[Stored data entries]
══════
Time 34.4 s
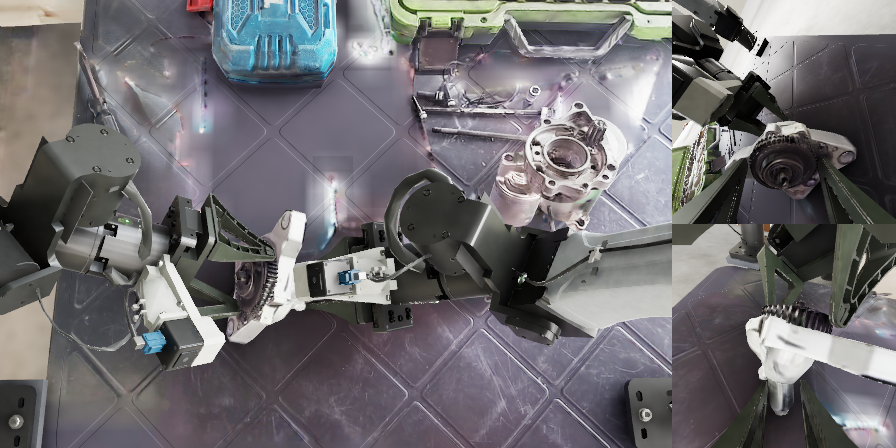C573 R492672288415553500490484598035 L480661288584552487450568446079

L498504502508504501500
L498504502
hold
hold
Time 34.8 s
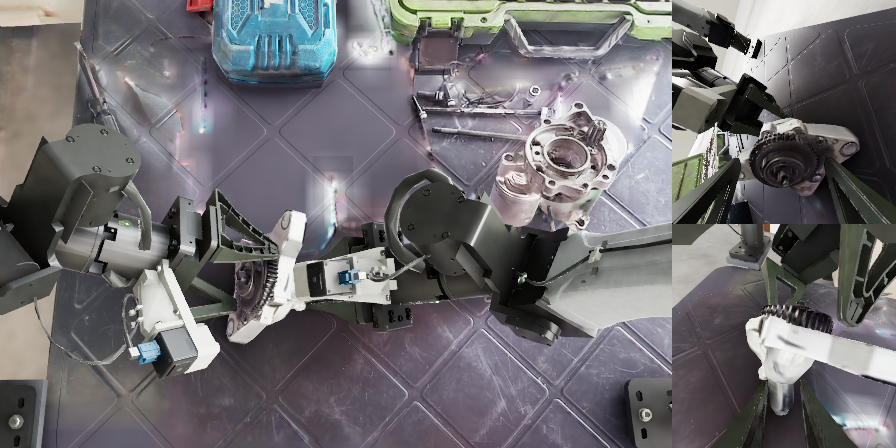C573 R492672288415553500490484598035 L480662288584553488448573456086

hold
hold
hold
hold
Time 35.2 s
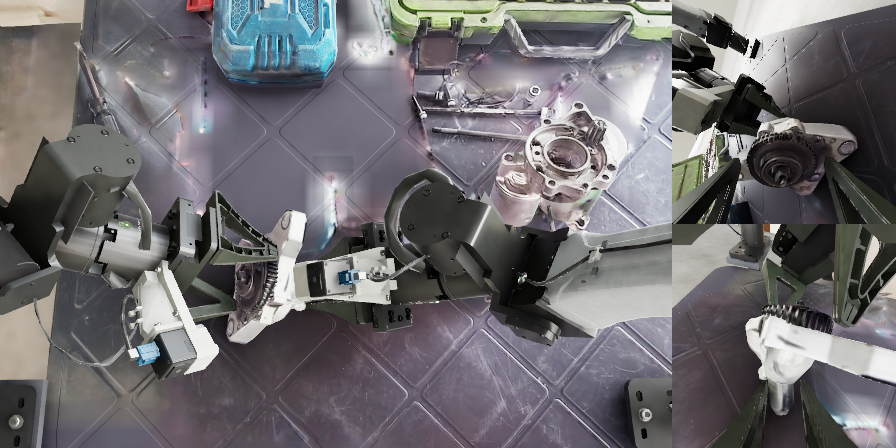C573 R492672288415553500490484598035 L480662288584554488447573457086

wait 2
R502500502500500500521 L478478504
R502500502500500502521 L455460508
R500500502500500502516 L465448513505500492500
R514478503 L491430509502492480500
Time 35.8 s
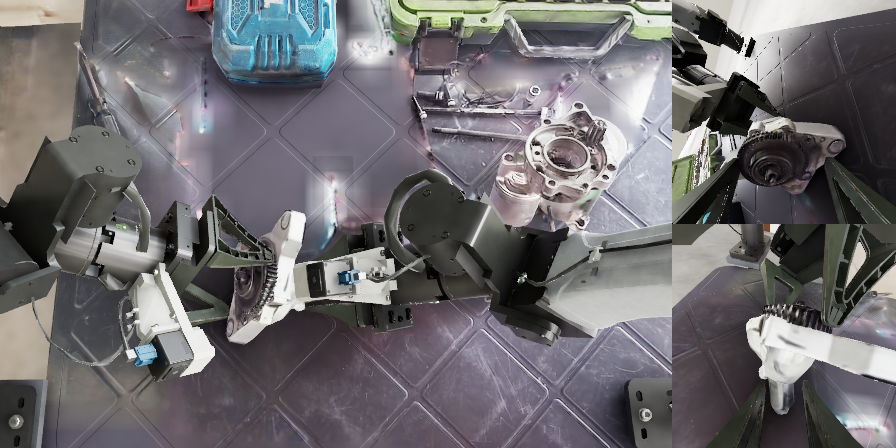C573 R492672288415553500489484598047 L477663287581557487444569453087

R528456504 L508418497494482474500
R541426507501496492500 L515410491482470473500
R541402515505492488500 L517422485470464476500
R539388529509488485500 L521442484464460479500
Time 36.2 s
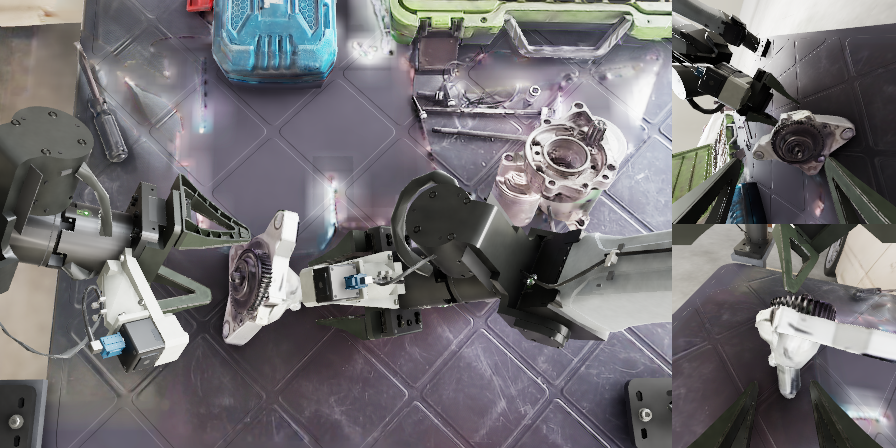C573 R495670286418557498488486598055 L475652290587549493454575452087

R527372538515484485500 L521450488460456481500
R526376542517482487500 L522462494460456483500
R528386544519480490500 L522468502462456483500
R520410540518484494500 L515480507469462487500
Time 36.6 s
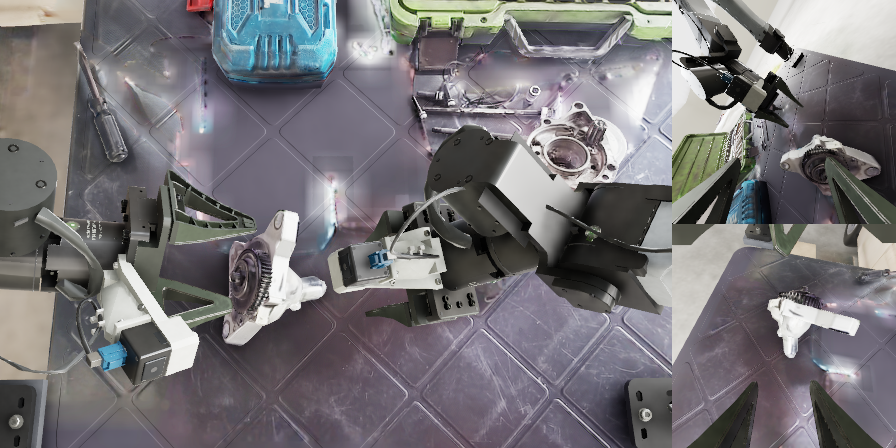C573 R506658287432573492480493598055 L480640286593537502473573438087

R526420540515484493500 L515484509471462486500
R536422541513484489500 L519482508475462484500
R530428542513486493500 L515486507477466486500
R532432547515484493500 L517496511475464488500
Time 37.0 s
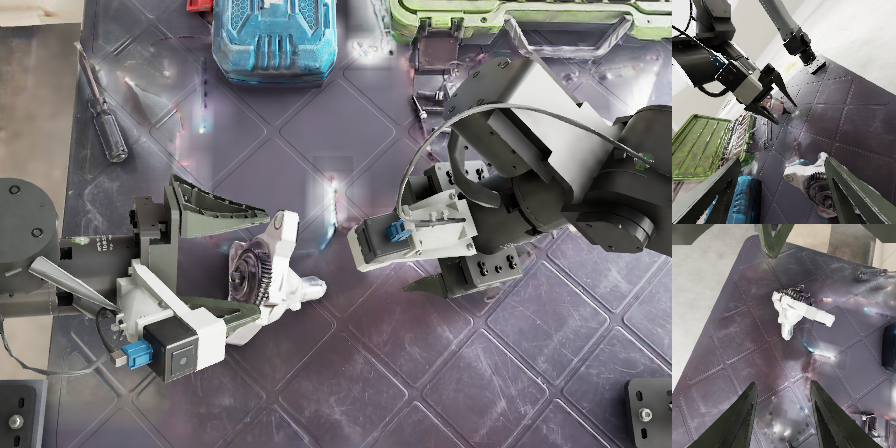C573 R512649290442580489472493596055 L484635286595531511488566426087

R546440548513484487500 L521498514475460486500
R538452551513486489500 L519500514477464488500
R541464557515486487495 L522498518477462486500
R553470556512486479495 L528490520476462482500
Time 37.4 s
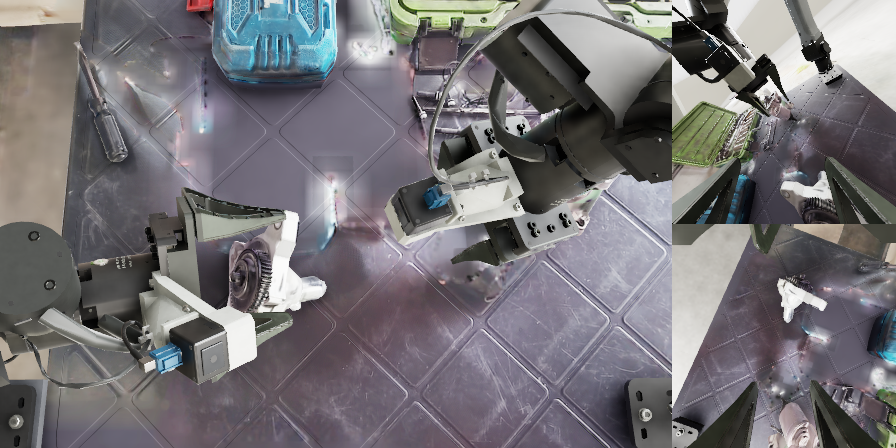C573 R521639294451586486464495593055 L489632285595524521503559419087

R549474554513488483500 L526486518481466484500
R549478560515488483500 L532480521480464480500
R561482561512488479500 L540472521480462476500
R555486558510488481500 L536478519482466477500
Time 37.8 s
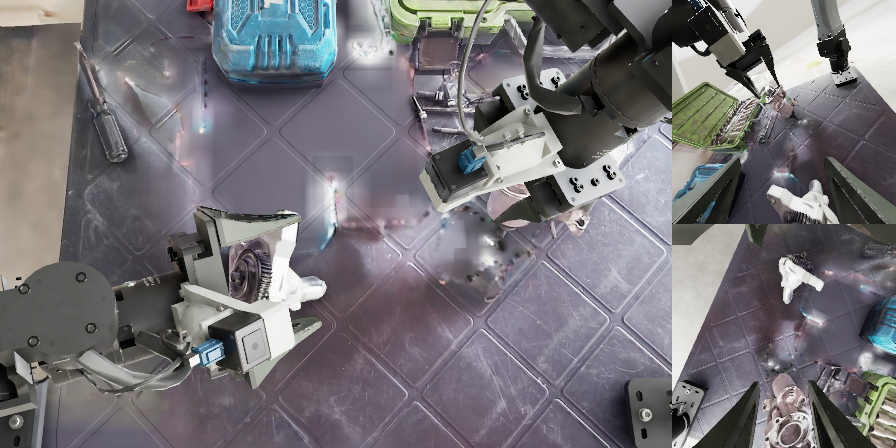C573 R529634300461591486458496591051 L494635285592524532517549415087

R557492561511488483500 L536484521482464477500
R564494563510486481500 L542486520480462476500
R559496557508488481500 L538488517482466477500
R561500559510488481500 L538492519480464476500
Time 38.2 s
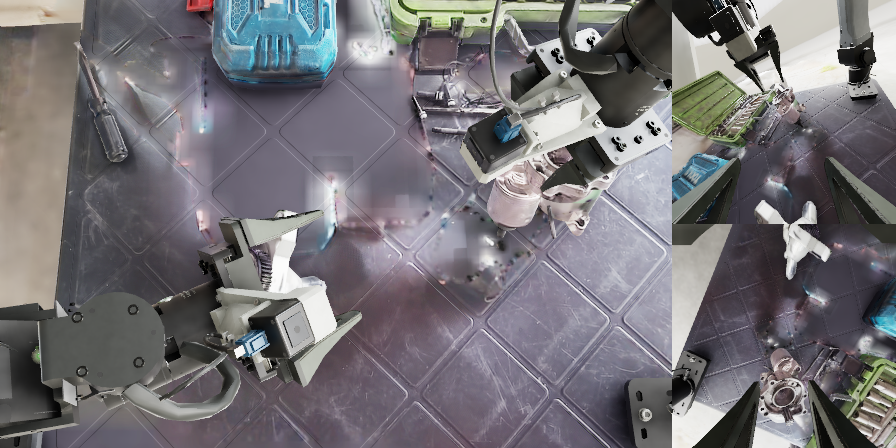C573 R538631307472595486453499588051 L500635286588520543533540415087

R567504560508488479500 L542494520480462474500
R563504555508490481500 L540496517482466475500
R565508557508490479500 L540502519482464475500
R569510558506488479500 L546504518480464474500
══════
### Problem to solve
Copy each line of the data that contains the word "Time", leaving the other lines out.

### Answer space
Time 34.4 s
Time 34.8 s
Time 35.2 s
Time 35.8 s
Time 36.2 s
Time 36.6 s
Time 37.0 s
Time 37.4 s
Time 37.8 s
Time 38.2 s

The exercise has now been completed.